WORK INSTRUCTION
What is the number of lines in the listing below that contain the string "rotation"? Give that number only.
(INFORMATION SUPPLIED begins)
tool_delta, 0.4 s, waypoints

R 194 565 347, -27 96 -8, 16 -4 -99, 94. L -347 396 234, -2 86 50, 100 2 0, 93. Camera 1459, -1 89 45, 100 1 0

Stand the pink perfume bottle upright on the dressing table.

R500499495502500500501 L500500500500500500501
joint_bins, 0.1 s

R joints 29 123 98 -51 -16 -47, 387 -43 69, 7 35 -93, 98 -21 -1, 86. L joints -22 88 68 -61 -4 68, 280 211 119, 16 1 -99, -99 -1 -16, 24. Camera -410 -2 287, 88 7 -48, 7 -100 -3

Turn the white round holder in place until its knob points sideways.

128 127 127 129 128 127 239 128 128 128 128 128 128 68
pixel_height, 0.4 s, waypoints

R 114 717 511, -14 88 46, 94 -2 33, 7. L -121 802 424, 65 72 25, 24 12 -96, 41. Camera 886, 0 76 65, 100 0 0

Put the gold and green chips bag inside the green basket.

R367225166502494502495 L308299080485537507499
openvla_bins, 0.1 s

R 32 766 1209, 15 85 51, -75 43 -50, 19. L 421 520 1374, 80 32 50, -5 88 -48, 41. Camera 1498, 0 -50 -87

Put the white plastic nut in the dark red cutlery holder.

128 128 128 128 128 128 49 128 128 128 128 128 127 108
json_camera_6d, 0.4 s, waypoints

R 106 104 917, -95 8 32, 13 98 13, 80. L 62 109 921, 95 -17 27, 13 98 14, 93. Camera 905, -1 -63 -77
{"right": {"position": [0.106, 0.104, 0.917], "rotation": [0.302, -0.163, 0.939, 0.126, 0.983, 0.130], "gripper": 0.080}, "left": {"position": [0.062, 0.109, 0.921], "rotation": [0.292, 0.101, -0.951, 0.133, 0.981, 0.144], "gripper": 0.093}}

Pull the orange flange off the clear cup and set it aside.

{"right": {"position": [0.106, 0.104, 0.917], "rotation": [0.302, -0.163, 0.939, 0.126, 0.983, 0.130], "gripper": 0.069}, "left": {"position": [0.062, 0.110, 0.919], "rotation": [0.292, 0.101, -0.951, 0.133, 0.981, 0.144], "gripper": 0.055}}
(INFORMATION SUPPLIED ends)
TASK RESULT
2